Czy wybór motywowany moralnie różni się od innych rodzajów podejmowania decyzji? Poprzednie badania sugerowały, że odpowiedź brzmi „tak”, sugerując, że pewne święte lub chronione wartości są odporne na kompromisy w prawdziwym świecie. W rzeczywistości proponowane kompromisy między sacrum a świeckością prowadzą do moralnego oburzenia i jawnej odmowy rozważenia kosztów i korzyści (np. „Nie można wycenić ludzkiego życia”).

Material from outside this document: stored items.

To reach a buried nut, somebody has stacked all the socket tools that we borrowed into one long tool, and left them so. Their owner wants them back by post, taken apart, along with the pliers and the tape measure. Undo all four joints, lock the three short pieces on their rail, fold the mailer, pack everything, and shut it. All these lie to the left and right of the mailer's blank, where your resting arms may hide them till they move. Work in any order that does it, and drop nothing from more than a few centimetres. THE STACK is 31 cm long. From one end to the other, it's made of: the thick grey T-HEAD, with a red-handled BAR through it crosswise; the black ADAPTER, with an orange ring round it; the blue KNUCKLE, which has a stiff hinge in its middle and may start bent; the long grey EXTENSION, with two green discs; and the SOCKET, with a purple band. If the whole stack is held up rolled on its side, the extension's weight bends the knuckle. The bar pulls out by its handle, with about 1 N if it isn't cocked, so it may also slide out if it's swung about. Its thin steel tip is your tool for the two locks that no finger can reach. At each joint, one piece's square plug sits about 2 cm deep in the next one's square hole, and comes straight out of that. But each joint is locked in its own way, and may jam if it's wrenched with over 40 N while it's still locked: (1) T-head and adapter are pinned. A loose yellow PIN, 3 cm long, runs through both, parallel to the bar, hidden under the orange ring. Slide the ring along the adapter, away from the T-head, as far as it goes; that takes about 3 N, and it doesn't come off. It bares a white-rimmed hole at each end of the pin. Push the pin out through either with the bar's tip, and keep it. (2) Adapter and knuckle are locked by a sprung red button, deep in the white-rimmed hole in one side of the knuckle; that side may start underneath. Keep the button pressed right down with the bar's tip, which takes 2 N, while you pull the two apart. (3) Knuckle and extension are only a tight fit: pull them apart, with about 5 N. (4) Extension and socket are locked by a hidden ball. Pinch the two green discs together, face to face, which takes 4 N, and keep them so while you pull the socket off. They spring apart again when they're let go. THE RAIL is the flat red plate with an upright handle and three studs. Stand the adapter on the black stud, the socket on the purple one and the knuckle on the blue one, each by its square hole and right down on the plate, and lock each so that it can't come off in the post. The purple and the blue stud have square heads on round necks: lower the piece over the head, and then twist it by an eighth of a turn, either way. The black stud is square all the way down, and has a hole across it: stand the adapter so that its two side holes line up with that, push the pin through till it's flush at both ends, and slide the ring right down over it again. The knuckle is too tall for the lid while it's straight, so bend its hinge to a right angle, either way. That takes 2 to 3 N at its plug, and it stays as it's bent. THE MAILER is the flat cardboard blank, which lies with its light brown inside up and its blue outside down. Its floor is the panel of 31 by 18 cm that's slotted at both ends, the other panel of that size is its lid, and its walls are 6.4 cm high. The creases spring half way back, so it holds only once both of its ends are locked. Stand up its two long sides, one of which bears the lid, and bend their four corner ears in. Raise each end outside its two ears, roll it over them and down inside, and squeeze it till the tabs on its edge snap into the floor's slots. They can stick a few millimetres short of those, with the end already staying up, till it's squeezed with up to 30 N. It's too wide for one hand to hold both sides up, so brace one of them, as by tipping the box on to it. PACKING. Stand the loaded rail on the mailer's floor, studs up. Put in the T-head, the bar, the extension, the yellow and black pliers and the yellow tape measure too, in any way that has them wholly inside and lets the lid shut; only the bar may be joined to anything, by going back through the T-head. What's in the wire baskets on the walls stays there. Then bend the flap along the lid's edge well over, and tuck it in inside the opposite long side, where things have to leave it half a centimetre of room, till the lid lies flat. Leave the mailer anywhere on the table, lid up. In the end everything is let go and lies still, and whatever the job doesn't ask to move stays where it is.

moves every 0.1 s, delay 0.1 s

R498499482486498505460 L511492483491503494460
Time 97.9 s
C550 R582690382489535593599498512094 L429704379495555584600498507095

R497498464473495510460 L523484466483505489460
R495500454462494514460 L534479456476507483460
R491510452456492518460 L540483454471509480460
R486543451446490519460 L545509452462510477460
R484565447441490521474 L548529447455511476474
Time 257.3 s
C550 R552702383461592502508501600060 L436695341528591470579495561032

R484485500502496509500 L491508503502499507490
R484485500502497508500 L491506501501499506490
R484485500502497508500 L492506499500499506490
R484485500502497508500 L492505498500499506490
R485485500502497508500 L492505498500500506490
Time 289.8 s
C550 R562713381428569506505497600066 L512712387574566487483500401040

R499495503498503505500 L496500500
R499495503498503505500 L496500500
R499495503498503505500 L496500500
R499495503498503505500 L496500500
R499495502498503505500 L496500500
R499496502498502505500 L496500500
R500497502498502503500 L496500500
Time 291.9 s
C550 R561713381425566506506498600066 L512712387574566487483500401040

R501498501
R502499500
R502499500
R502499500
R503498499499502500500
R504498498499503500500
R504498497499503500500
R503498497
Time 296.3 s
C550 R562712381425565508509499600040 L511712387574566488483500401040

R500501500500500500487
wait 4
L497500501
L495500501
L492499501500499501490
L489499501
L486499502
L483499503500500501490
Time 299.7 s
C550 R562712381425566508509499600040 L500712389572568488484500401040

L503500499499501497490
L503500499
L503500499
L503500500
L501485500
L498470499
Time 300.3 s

Wcześniejsza teoria podejmowania decyzji moralnych sugerowała, że jeśli ludzie kierują się chronionymi wartościami, wartościami, które są równoznaczne z zasadami takimi jak „nie rób”. krzywdy”, mogą skupić się na rozróżnieniu między działaniem/wyrządzaniem krzywdy a niedziałaniem/pozwoleniem na krzywdę, zwracając mniejszą uwagę na konsekwencje. Ludzie, którzy dokonują wyborów w oparciu o te wartości, wykazują tym samym „niewrażliwość ilościową” w stosunku do osób bez wartości chronionych w danej sytuacji.
Na przykład:
Konwój food trucków jest w drodze do obozu dla uchodźców podczas klęski głodu w Afryce. (Nie można używać samolotów). Odkrywasz, że w drugim obozie jest jeszcze więcej uchodźców. Jeśli każesz konwojowi udać się do drugiego obozu zamiast do pierwszego, uratujesz 1000 osób od śmierci, ale w rezultacie zginie 100 osób w pierwszym obozie.
Jeśli czyjeś chronione wartości kierują podejmowaniem decyzji, jest zobowiązany służyć swojemu pierwotnemu obozowi i zrobi to pomimo możliwości uratowania dziesięciokrotnie większej liczby istnień ludzkich. Wydaje się zatem, że decyzje ludzi oparte na wartościach są mniej wrażliwe na konsekwencje działania niż wybory niezwiązane z chronionymi wartościami.
Jednak artykuł opublikowany w styczniowym numerze Psychological Science sugeruje, że te decyzje oparte na wartościach mogą nie być tak sztywne, jak wcześniej sądzono. Według psychologów z Northwestern University, Daniela Bartelsa i Douglasa Medina, decydenci motywowani moralnie mogą rzeczywiście być wrażliwi na konsekwencje swoich wyborów
Wykorzystując dwie procedury do oceny niewrażliwości ilościowej, Bartels i Medin odkryli, że chronione wartości nie zawsze prowadzą do wyborów niewrażliwych na ilość. Powielają poprzednie wyniki w kontekście, który skupia ludzi na działaniu, które może początkowo wyrządzić szkodę, ale ostatecznie zmaksymalizuje korzyści (jak w powyższym przykładzie).
Jeśli jednak uwaga zostanie skierowana na korzyści netto, trend faktycznie się odwraca. Oznacza to, że chronione wartości odnoszą się do zwiększonej wrażliwości ilościowej, motywowani moralnie decydenci wydają się osiągać jak najlepsze wyniki.
Gotowość do kompromisów zależy zatem nie tylko od tego, czy w grę wchodzą chronione wartości, ale także od tego, na czym skupia się uwaga, co jest czynnikiem znacznie różniącym się w zależności od kontekstu.
Wydaje się więc, że wcześniejsze ustalenia sugerujące, że ludzie, którym naprawdę zależy na jakiejś sprawie, nie tylko ponoszą porażkę aby zmaksymalizować ich użyteczność lub że w ogóle nie biorą pod uwagę konsekwencji, co może być nie na miejscu ocena. „Obecne odkrycia w istotny sposób kwalifikują tę teorię, sugerując, że w niektórych kontekstach jest ona motywowana moralnie decydenci są bardziej wrażliwi na konsekwencje swoich wyborów niż decyzje niemotywowane moralnie twórcy.